Getting back to DeepMind, it has astonishing technology to be sure, but that technology is hungry for data, and sometimes the way that data is acquired is less than ethical. In November 2019, a whistleblower leaked information that Alphabet had secretly acquired the medical information of 50 million Americans without their consent. While it’s common practice for medical information to be bought and sold at scale, this transaction was different: the data was unencrypted and included the names and personal details of the patients affected.

While the fallout from this disclosure is ongoing, it’s unclear if Alphabet will be able to fully brush off regulatory ramifications — fines for knowingly violating HIPAA were recently reduced to $250,000 per infraction, or less than the company makes in the time it took you to read the number in your head.

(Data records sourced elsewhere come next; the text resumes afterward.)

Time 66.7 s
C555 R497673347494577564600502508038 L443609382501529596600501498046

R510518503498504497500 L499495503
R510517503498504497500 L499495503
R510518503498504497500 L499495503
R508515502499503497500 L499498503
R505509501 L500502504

For smaller companies, however, as well as those who take seriously their ethical responsibilities to their clients, regulations like HIPAA and Europe’s GDPR still bare teeth. Most notably, failure to meet data security obligations can create entanglements when it comes to drug approval.

The best approach is to lean into the benefits that the cloud and AI offer vis a vis regulatory submission. For example, using AI makes it easy to record exactly what actions were performed throughout the research process. It also allows for pinpoint tracking of how and where sensitive data is accessed. This streamlines the auditing process and ensures the replicability of test results. Remember: machines and regulators alike adore the scientific method — and the smartest companies recognize this means they need not be at odds.